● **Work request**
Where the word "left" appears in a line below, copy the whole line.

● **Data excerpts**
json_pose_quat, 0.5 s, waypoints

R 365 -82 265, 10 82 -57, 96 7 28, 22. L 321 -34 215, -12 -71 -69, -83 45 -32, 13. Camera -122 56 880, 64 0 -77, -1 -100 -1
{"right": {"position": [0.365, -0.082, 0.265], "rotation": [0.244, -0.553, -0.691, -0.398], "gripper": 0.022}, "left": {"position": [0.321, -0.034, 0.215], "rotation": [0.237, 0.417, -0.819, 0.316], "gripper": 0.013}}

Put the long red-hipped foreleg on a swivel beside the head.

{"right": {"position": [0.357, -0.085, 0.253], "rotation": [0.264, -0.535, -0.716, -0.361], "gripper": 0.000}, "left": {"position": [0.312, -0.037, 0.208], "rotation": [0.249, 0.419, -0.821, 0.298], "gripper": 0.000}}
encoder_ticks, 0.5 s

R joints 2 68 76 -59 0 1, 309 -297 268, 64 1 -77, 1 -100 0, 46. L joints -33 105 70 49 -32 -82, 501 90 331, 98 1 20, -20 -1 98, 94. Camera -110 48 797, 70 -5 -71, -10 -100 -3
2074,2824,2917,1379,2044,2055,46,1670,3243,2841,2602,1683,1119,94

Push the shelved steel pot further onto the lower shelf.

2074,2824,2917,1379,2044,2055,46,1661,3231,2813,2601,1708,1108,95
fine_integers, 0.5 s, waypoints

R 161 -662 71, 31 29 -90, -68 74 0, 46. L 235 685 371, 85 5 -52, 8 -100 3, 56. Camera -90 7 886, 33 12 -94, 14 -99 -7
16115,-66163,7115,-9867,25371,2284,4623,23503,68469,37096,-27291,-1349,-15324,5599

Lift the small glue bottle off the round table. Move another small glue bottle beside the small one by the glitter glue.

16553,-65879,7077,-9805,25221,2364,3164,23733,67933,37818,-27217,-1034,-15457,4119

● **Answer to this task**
{"right": {"position": [0.365, -0.082, 0.265], "rotation": [0.244, -0.553, -0.691, -0.398], "gripper": 0.022}, "left": {"position": [0.321, -0.034, 0.215], "rotation": [0.237, 0.417, -0.819, 0.316], "gripper": 0.013}}
{"right": {"position": [0.357, -0.085, 0.253], "rotation": [0.264, -0.535, -0.716, -0.361], "gripper": 0.000}, "left": {"position": [0.312, -0.037, 0.208], "rotation": [0.249, 0.419, -0.821, 0.298], "gripper": 0.000}}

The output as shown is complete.